不稍片刻,嘴上、臉上、衣袖上、衣服上......
紅一塊、紫一塊,整個人跟進了染缸似的。
但周若毫不在意,自由歡快地享受著美味的“盛宴”。
就在周若吃得津津有味的時候,樹林邊上有人發出一聲慘叫。
接著周若就聽到咒罵聲:“天殺的,這鼠夾怎的就放在這個地方,哎喲我的腳啊!”
聽見有人受了傷,周若也顧不上吃,奮力掙扎著從樹叢中鑽出來,往邊上走去。
她遠遠就看見一婦人坐倒在地,雙手扶著小腿,嘴上不停地說話,一副痛苦的樣子。
走近一看,原來是管家的媳婦,大家都叫她七嬸,周若認得她。
七嬸人不壞,就是喜歡貪小便宜。
“七嬸七嬸,你怎麼啦?”周若小跑過去。
“小姐?”七嬸喜出望外,她正苦惱著不知道該怎麼辦。
平日裡主要是由她負責看顧果林,除非是下人換值,否則來這裡的人不多。
此時若非遇上週若,她不知道要等到什麼時候才會有人來。
周若走近一看,七嬸的右腿被大鼠夾給夾住,鮮血不停往外滲,鼠夾上滴滿了血。
周若下意識就要去將鼠夾掰開,她試了一下,力氣太小,根本掰不開。
同時七嬸也被嚇得喊道:“小姐不可不可!這東西你掰不開的。”
七嬸額頭上豆大的汗珠一滴滴往下掉,鼠夾刺進她的肉裡,鑽心的疼。
“小姐,去叫人,去幫我叫人。”七嬸強忍著疼痛,氣息一抽一抽地說著。
周若盯著七嬸腳上不停湧出的血水,“七嬸,這個血不能流太久,會成乾屍!”
七嬸看周若指著自己的傷口,一本正經地說,但就是一動不動。
她當然知道這血不能流太久啊!
“所以小姐,快些幫我去喊人好不好?”七嬸心急如焚。
“七嬸,你閉上眼睛嗷。

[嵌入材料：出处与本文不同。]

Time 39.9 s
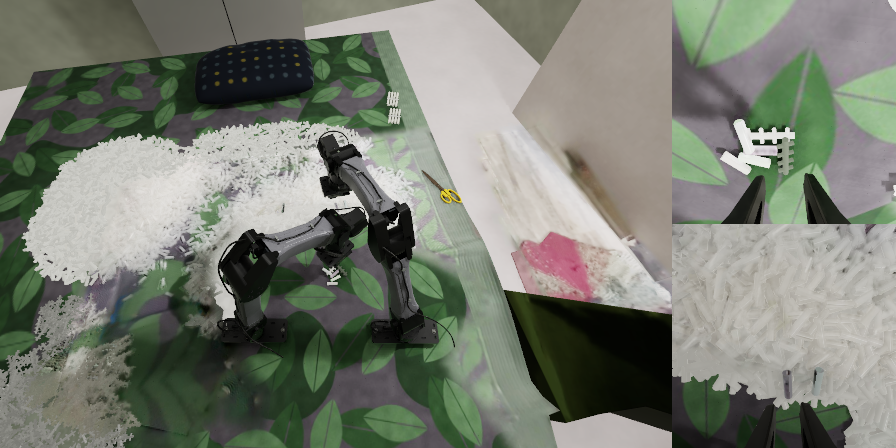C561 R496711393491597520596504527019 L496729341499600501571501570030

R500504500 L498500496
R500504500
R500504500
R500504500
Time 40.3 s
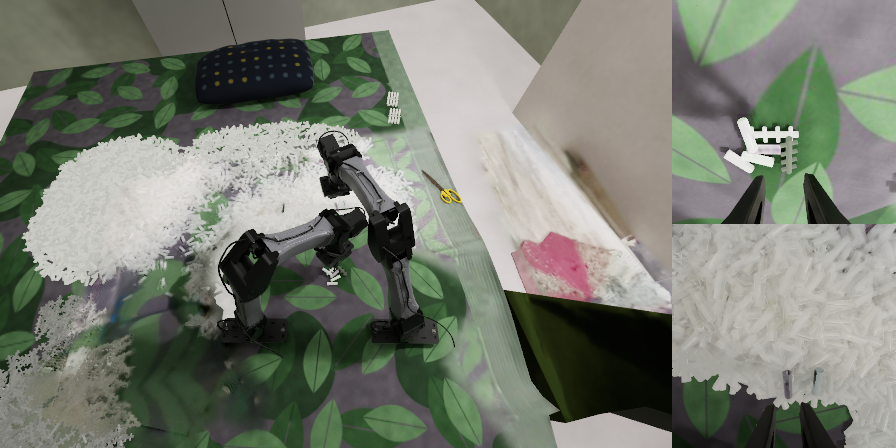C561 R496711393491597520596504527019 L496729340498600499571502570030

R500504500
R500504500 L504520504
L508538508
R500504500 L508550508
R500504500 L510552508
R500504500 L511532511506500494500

”周若說。
“幹...幹啥?”七嬸疼得無法思考,雖然疑惑,但也聽從指令。
就當七嬸閉眼的功夫,周若手掌在傷口上一揮,血止住了。
“嗯?怎麼七嬸的傷口上有暗氣?這夾子有毒?”周若小聲嘀咕。
七嬸也不知道周若想幹什麼,睜開眼睛,就看見她嘰嘰咕咕地說話。
她以為周若在玩著逗她,她心裡有氣又不敢跟周若發火。